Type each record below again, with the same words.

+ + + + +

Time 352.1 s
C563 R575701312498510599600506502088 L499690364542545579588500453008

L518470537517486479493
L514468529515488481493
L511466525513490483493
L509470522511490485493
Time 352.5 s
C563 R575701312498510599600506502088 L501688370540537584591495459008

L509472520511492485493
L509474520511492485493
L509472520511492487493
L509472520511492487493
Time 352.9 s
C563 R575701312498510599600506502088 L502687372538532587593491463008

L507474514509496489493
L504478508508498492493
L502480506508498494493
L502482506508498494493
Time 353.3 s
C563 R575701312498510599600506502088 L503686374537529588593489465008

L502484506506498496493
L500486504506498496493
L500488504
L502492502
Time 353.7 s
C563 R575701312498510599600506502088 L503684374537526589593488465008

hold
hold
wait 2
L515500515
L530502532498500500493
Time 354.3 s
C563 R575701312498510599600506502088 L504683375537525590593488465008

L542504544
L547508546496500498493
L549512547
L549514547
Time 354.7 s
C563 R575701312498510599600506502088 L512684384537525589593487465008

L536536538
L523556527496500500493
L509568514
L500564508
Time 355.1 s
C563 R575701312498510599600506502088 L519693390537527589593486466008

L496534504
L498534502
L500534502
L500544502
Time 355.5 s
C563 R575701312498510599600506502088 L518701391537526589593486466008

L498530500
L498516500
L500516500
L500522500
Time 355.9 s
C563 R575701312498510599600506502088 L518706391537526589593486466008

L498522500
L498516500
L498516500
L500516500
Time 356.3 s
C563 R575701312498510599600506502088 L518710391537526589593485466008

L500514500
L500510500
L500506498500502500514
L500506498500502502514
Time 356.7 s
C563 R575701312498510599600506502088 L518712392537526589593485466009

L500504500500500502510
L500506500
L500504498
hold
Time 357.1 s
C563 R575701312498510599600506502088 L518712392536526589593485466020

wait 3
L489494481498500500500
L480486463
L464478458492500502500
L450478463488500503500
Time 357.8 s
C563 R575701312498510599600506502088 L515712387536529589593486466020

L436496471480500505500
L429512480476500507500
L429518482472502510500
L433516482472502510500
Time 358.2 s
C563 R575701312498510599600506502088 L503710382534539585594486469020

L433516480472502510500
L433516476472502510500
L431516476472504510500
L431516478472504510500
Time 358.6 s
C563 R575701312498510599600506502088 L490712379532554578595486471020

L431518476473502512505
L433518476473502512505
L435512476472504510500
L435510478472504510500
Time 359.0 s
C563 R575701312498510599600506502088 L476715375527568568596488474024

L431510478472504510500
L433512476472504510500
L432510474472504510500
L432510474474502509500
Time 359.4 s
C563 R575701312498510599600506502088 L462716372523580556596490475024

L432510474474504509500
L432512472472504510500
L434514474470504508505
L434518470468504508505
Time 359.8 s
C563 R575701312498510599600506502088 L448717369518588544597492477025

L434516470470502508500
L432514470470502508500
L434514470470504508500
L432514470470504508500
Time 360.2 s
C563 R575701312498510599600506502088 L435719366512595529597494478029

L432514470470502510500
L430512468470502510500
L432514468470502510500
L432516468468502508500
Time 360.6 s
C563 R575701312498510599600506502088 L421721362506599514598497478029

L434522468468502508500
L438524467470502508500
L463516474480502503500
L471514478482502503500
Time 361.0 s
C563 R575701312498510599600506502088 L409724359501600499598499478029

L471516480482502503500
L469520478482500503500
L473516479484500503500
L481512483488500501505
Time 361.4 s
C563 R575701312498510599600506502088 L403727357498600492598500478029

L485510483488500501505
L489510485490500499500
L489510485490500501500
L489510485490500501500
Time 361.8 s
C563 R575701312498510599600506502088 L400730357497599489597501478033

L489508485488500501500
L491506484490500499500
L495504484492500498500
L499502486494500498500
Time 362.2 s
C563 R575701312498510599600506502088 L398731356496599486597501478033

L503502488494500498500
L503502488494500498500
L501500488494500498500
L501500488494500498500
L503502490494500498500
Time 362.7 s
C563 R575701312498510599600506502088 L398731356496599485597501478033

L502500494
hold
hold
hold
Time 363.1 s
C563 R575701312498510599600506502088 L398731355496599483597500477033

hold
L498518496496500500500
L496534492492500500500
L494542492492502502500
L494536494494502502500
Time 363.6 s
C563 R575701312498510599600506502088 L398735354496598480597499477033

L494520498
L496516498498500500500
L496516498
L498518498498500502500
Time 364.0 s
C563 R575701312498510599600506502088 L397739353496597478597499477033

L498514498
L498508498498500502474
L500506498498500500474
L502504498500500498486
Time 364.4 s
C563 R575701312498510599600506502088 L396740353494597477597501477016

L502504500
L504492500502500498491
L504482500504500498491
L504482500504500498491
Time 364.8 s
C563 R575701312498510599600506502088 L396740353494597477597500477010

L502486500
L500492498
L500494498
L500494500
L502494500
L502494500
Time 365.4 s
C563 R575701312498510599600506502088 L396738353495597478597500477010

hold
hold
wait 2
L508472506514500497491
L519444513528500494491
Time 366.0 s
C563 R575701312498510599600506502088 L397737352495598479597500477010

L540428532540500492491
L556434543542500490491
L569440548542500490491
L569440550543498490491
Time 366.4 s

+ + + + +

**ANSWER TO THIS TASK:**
Time 352.1 s
C563 R575701312498510599600506502088 L499690364542545579588500453008

L518470537517486479493
L514468529515488481493
L511466525513490483493
L509470522511490485493
Time 352.5 s
C563 R575701312498510599600506502088 L501688370540537584591495459008

L509472520511492485493
L509474520511492485493
L509472520511492487493
L509472520511492487493
Time 352.9 s
C563 R575701312498510599600506502088 L502687372538532587593491463008

L507474514509496489493
L504478508508498492493
L502480506508498494493
L502482506508498494493
Time 353.3 s
C563 R575701312498510599600506502088 L503686374537529588593489465008

L502484506506498496493
L500486504506498496493
L500488504
L502492502
Time 353.7 s
C563 R575701312498510599600506502088 L503684374537526589593488465008

hold
hold
wait 2
L515500515
L530502532498500500493
Time 354.3 s
C563 R575701312498510599600506502088 L504683375537525590593488465008

L542504544
L547508546496500498493
L549512547
L549514547
Time 354.7 s
C563 R575701312498510599600506502088 L512684384537525589593487465008

L536536538
L523556527496500500493
L509568514
L500564508
Time 355.1 s
C563 R575701312498510599600506502088 L519693390537527589593486466008

L496534504
L498534502
L500534502
L500544502
Time 355.5 s
C563 R575701312498510599600506502088 L518701391537526589593486466008

L498530500
L498516500
L500516500
L500522500
Time 355.9 s
C563 R575701312498510599600506502088 L518706391537526589593486466008

L498522500
L498516500
L498516500
L500516500
Time 356.3 s
C563 R575701312498510599600506502088 L518710391537526589593485466008

L500514500
L500510500
L500506498500502500514
L500506498500502502514
Time 356.7 s
C563 R575701312498510599600506502088 L518712392537526589593485466009

L500504500500500502510
L500506500
L500504498
hold
Time 357.1 s
C563 R575701312498510599600506502088 L518712392536526589593485466020

wait 3
L489494481498500500500
L480486463
L464478458492500502500
L450478463488500503500
Time 357.8 s
C563 R575701312498510599600506502088 L515712387536529589593486466020

L436496471480500505500
L429512480476500507500
L429518482472502510500
L433516482472502510500
Time 358.2 s
C563 R575701312498510599600506502088 L503710382534539585594486469020

L433516480472502510500
L433516476472502510500
L431516476472504510500
L431516478472504510500
Time 358.6 s
C563 R575701312498510599600506502088 L490712379532554578595486471020

L431518476473502512505
L433518476473502512505
L435512476472504510500
L435510478472504510500
Time 359.0 s
C563 R575701312498510599600506502088 L476715375527568568596488474024

L431510478472504510500
L433512476472504510500
L432510474472504510500
L432510474474502509500
Time 359.4 s
C563 R575701312498510599600506502088 L462716372523580556596490475024

L432510474474504509500
L432512472472504510500
L434514474470504508505
L434518470468504508505
Time 359.8 s
C563 R575701312498510599600506502088 L448717369518588544597492477025

L434516470470502508500
L432514470470502508500
L434514470470504508500
L432514470470504508500
Time 360.2 s
C563 R575701312498510599600506502088 L435719366512595529597494478029

L432514470470502510500
L430512468470502510500
L432514468470502510500
L432516468468502508500
Time 360.6 s
C563 R575701312498510599600506502088 L421721362506599514598497478029

L434522468468502508500
L438524467470502508500
L463516474480502503500
L471514478482502503500
Time 361.0 s
C563 R575701312498510599600506502088 L409724359501600499598499478029

L471516480482502503500
L469520478482500503500
L473516479484500503500
L481512483488500501505
Time 361.4 s
C563 R575701312498510599600506502088 L403727357498600492598500478029

L485510483488500501505
L489510485490500499500
L489510485490500501500
L489510485490500501500
Time 361.8 s
C563 R575701312498510599600506502088 L400730357497599489597501478033

L489508485488500501500
L491506484490500499500
L495504484492500498500
L499502486494500498500
Time 362.2 s
C563 R575701312498510599600506502088 L398731356496599486597501478033

L503502488494500498500
L503502488494500498500
L501500488494500498500
L501500488494500498500
L503502490494500498500
Time 362.7 s
C563 R575701312498510599600506502088 L398731356496599485597501478033

L502500494
hold
hold
hold
Time 363.1 s
C563 R575701312498510599600506502088 L398731355496599483597500477033

hold
L498518496496500500500
L496534492492500500500
L494542492492502502500
L494536494494502502500
Time 363.6 s
C563 R575701312498510599600506502088 L398735354496598480597499477033

L494520498
L496516498498500500500
L496516498
L498518498498500502500
Time 364.0 s
C563 R575701312498510599600506502088 L397739353496597478597499477033

L498514498
L498508498498500502474
L500506498498500500474
L502504498500500498486
Time 364.4 s
C563 R575701312498510599600506502088 L396740353494597477597501477016

L502504500
L504492500502500498491
L504482500504500498491
L504482500504500498491
Time 364.8 s
C563 R575701312498510599600506502088 L396740353494597477597500477010

L502486500
L500492498
L500494498
L500494500
L502494500
L502494500
Time 365.4 s
C563 R575701312498510599600506502088 L396738353495597478597500477010

hold
hold
wait 2
L508472506514500497491
L519444513528500494491
Time 366.0 s
C563 R575701312498510599600506502088 L397737352495598479597500477010

L540428532540500492491
L556434543542500490491
L569440548542500490491
L569440550543498490491
Time 366.4 s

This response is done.